The soundtrack is composed by Nivas K. Prasanna. The first single "Aazhiye" released on 21 April 2025.

| No. | Title | Lyrics | Singer(s) | Length |
|---|---|---|---|---|
| 1. | "Aazhiye" | Mohan Rajan, Deepti Reddy | Naresh Iyer, Hevin Booster, Nithyasree, Rose Veronica, Deepti Reddy | 5:46 |
| 2. | "Kathiri Veyilil" | Mohan Rajan |  | 4:31 |
| 3. | "Ganapathy" | Mohan Rajan | Nivas K. Prasanna | 5:19 |
| 4. | "Kanavugal" | Mohan Rajan |  | 4:18 |
| Total length: |  |  |  | 19:54 |

== Release ==
=== Theatrical ===
Sumo was released in theatres on 25 April 2025. The film was initially expected to release in theatres in 2021 but got delayed due to the COVID-19 pandemic and after much of a delay, in late-September 2024, it was announced that the film would release in October 2024, without mentioning a specific date, which did not pan out. In early April 2025, the final release date was announced.

=== Home media ===
Sumo began streaming on Sun NXT from 23 May 2025.

== Critical response ==
Abhinav Subramanian of The Times of India gave 2/5 stars and wrote "The comedy offers sporadic chuckles but doesn't consistently land with impact. The screenplay lacks a certain spark; events unfold, but often without exploring the culture clash or character depths beyond a surface level." Avinash Ramachandran of The Indian Express gave 2/5 stars and wrote "With the strength of the film seemingly lying in comedy, the detours into emotional zones, and some serious zones are distracting at best, and infuriating at their worst. It is almost like the makers can't decide what to do with the simple one-liner, and fill it up with embellishments that only disengage us."

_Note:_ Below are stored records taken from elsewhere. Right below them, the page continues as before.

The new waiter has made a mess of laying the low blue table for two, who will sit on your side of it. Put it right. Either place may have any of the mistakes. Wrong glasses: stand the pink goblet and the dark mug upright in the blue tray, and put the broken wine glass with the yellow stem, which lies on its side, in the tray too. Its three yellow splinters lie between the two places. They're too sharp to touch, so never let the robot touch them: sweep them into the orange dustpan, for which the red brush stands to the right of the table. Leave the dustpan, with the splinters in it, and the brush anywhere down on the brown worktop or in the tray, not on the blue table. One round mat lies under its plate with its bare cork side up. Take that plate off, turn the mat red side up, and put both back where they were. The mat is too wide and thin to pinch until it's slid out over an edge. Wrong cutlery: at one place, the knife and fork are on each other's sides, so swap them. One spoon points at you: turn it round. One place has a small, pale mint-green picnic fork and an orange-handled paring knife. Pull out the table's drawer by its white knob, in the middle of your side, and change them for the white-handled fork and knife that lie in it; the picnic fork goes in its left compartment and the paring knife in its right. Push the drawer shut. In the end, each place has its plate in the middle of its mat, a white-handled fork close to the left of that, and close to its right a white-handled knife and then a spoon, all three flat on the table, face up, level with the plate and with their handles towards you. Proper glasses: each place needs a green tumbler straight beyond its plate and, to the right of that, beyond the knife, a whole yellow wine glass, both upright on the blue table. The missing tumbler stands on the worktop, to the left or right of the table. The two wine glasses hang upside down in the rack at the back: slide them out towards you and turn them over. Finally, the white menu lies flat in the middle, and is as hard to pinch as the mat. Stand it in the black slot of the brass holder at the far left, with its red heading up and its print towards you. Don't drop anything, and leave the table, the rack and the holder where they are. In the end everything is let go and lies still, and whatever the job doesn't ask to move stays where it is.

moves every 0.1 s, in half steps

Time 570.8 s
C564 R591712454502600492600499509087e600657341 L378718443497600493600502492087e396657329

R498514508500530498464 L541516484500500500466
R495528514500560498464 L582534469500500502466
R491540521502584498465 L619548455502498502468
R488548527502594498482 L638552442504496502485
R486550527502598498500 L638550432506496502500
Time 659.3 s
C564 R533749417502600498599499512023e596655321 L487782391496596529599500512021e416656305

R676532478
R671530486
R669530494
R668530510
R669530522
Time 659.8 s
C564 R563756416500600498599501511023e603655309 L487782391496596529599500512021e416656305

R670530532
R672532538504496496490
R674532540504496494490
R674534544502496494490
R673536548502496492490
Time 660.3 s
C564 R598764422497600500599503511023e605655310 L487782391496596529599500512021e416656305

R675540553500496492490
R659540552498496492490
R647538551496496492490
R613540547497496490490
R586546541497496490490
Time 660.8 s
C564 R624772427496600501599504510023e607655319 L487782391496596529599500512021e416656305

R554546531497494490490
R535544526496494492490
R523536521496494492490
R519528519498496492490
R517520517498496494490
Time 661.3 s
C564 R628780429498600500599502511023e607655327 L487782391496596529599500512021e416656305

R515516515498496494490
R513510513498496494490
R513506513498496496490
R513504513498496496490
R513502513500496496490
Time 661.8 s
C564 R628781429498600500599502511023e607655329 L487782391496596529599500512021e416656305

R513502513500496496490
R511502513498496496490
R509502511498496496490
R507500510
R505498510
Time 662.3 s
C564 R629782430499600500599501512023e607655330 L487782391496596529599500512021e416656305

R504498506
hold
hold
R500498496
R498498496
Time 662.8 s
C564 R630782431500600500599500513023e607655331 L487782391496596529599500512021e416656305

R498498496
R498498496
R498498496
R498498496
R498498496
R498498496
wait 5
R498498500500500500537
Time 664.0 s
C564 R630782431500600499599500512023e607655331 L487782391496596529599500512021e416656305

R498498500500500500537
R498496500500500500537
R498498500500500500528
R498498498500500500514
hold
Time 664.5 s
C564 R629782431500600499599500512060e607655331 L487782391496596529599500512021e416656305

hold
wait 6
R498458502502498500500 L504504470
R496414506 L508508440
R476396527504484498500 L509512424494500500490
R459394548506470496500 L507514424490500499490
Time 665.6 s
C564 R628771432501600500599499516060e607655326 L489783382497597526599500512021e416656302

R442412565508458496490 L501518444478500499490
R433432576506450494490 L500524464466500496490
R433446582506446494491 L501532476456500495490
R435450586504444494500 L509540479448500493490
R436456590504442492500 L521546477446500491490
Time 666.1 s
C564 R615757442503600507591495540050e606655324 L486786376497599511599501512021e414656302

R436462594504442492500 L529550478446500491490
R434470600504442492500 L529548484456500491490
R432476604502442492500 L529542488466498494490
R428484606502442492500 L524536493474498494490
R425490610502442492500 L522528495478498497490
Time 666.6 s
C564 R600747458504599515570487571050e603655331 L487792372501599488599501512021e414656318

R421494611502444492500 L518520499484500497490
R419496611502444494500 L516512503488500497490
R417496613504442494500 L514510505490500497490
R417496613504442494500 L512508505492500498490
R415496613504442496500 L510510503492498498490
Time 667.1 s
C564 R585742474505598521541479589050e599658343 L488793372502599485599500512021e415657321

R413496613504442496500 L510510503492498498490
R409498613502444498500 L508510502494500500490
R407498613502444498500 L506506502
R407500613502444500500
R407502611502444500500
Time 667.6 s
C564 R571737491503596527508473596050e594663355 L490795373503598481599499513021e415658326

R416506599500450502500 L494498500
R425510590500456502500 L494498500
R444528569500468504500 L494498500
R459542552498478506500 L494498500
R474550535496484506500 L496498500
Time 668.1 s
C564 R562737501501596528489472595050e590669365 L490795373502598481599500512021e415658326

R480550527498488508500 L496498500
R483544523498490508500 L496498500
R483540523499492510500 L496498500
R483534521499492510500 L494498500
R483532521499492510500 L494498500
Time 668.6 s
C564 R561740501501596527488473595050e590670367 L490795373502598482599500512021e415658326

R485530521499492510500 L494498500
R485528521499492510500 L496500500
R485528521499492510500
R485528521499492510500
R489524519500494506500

Narayani M of Cinema Express gave 2/5 stars and wrote "The film's failure to resonate with audiences could be attributed to its datedness as Sumo was scheduled to be released almost five years ago. However, even as our tastes and sensibilities evolve over time, we still crave certain fundamental things like emotional connection and entertainment." Anusha Sundar of OTTPlay gave 1.5/5 stars and wrote "Sumo has been put together to be a sports comedy entertainer. Neither does it delve into the sports aspect, nor is able to make you laugh. If you don't count the body shaming jokes, the film more or less treats sumo only as an exhibit, expected to pique curiosity." News Today wrote, "If you're looking for an easy watch that brings together laughter and emotions, this one is worth your time. Let go of logic, and enjoy the ride with Shiva and his sumo friend".